What I've tried so far, were different combinations on where to put ML_GLOBAL (e.g. on explicit template instantiation itself, about what GCC clearly complains unlike Clang) and with/without the second template argument void.

The question is whether this is related to the fact that the original definition has no visibility attribute (ML_GLOBAL) attached by virtue of coming from a third-party library or did I actually miss something here? If I didn't miss anything, then am I really forced to expose my implementation in such a scenario ? [... *cough* looks more like a compiler deficiency to be honest *cough* ...]


Solution

  • It turned out to be a false alarm. Nevertheless, this catch took me a couple of hours to finally remember why this symbol might be invisible to consumers. It's really trivial but I feel like posting it here for future visitors who happen to have the same setup. Basically, if you use either a linker script [1] or a (pure) version script [2] (specified with the --version-script linker option), then don't forget to set global visibility for those tpl::foo* third-party-based symbols (or whichever they are in your case). In my case, I originally had the following:

    {
    global:
      extern "C++" {
        ml::*;
        typeinfo*for?ml::*;
        vtable*for?ml::*;
      };
    
    local:
      extern "C++" {
        *;
      };
    };
    

    what I clearly had to change to

    {
    global:
      extern "C++" {
        tpl::foo*;
        ml::*;
        typeinfo*for?ml::*;
        vtable*for?ml::*;
      };
    
    local:
      extern "C++" {
        *;
      };
    };
    

    in order to link everything properly and get the expected result.

    Hope this helps and regards.

    BONUS


    A curious reader could ask though, "Why the hell are you combining explicit visibility attributes and a linker/version script to control visibility of symbols when there are already the -fvisibility=hidden and -fvisibility-inlines-hidden options which are supposed to do just that?".

    The answer is that they of course do, and I indeed do use them to build my shared libraries. However, there is one catch. It is a common practice to link some internal libraries (privately) used by your shared library statically (into that library), primarily in order to completely conceal such dependencies (keep in mind, though, that header files accompanying your shared library should also be properly designed to implement this).
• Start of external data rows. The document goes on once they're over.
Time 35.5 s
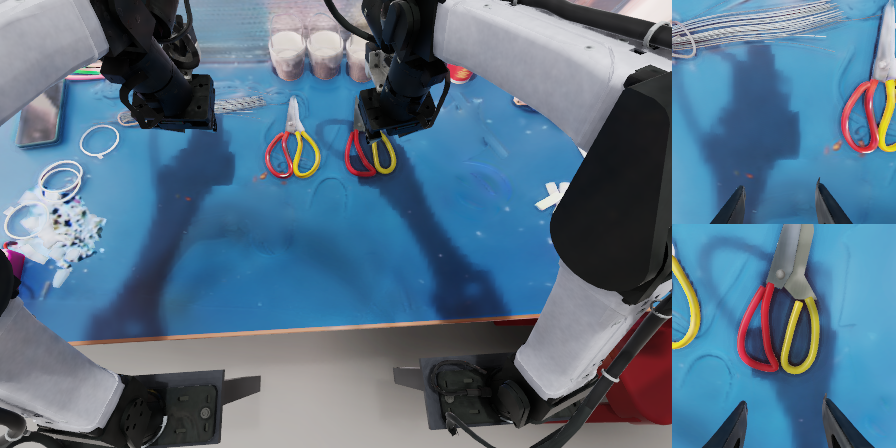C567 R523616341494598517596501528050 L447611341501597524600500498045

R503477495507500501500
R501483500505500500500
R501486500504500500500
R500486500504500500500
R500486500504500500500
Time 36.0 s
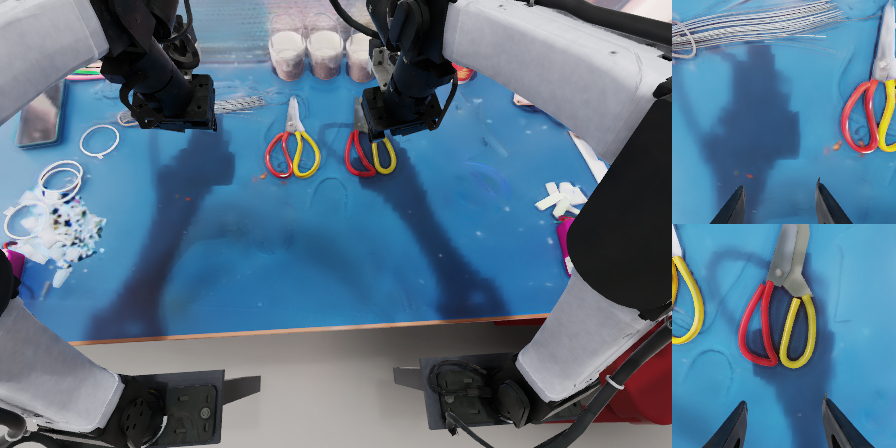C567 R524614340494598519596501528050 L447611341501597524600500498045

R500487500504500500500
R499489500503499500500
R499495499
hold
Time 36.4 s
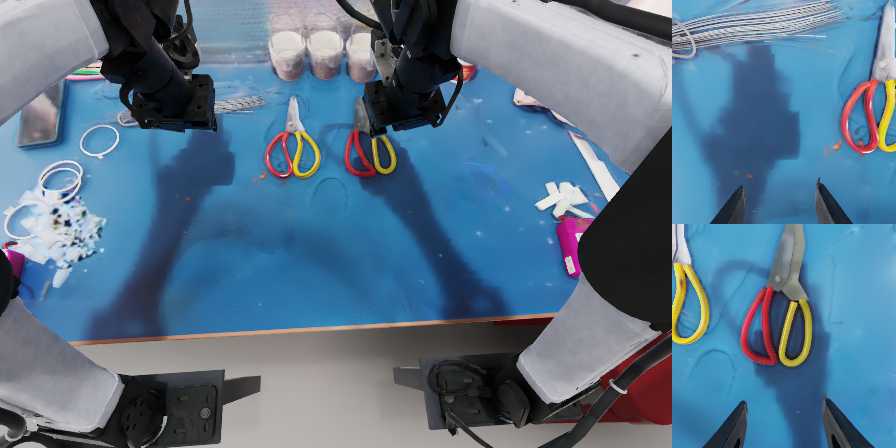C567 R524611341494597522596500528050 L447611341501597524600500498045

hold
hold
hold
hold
The benefits are clear: clean and controllable ABI and reduced compile times for shared library consumers.

    Take for example, Boost, as the most widespread candidate for such a use case. Encapsulating all of the heavily templated code from Boost privately into your shared library and eliminating any Boost symbols from the ABI will greatly reduce interface pollution and compile times of your shared library consumers, not including the fact that your software components will also look professionally developed.

    Anyway, to the point, it turns out that unless those static libraries that you want to link into your shared library were themselves also built with the -fvisibility=hidden and -fvisibility-inlines-hidden options (what would be a ridiculous expectation as nobody is going to distribute static libraries with hidden interface symbols by default as it defeats their purpose), their symbols will inevitably still be visible (for instance, through nm -CD <shared-library>) regardless of the fact that you're building the shared library itself with those options. That is, in this case, you have two options to resolve it:

    1. Manually rebuild those static libraries (your shared library dependencies) with the -fvisibility=hidden and -fvisibility-inlines-hidden options, what is clearly not always possible/practical given their potential third-party origin.
    2. Use linker/version script (like it is done above) to supply at link time in order to instruct linker to forcefully export/hide proper symbols from your shared library.